Here, we've defined a function over a set of (x, y) samples. We've computed the mean and standard deviation of the x attribute of each sample. We then created a partial function that can standardize scores based on the computed statistics. The result of this function is a function we can use for data analysis. The following example shows how this newly created function is used:

z = prepare_z(data_1) 
for row in data_2: 
    print(row, z(row.x)) 

When we evaluated the prepare_z() function, it returned a function. We assigned this function to a variable, z. This variable is a callable object; it's the function z(), which will standardize a score based on the sample mean and standard deviation.

Simplifying complex algorithms with immutable data structures

The concept of a stateful object is a common feature of object-oriented programming. We looked at a number of techniques related to objects and state in Chapter 7, Basics of Classes and Objects, and Chapter 8, More Advanced Class Design. A great deal of the emphasis of object-oriented design is creating methods that mutate an object's state.

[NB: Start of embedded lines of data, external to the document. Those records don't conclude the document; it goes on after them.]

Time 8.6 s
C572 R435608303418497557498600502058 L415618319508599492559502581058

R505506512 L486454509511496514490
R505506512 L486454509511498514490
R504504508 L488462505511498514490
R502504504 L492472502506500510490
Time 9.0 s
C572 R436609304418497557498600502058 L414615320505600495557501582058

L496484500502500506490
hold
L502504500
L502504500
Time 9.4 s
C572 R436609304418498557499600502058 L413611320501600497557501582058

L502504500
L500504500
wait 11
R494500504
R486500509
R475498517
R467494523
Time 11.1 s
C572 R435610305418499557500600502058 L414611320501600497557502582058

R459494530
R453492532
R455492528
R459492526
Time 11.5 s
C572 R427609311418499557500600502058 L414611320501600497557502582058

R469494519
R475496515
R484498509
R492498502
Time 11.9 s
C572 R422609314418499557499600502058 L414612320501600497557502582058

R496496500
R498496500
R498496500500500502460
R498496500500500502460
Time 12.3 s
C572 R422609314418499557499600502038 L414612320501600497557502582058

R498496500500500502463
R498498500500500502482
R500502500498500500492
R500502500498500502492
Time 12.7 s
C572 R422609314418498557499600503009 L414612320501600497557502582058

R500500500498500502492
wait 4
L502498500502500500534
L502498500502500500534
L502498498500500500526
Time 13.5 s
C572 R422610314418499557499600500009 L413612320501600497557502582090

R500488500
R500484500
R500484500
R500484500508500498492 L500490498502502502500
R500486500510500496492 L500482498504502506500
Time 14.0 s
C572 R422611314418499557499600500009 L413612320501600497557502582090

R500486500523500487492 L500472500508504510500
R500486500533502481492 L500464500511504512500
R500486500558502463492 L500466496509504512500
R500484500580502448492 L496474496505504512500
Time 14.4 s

When working with JSON or CSV files, we'll often be working with objects that have a Python dict object that defines the attributes. Using a dict object to store an object's attributes has several consequences:

  • We can trivially add and remove new attributes to the dictionary. We're not limited to simply setting and getting defined attributes. This makes it difficult for mypy to check our design carefully. The TypedDict type hint suggests a narrow domain of possible key values, but it doesn't prevent runtime use of unexpected keys.
  • A dict object uses a somewhat larger amount of memory than is minimally necessary. This is because dictionaries use a hashing algorithm to locate keys and values. The hash processing requires more memory than other structures such as list or tuple. For very large amounts of data, this can become a problem.

The most significant issue with stateful object-oriented programming is that it can be challenging to understand the state changes of an object. Rather than trying to understand the state changes, it may be easier to create entirely new objects with a state that can be simply mapped to the object's type. This, coupled with Python type hints, can sometimes create more reliable, and easier to test, software.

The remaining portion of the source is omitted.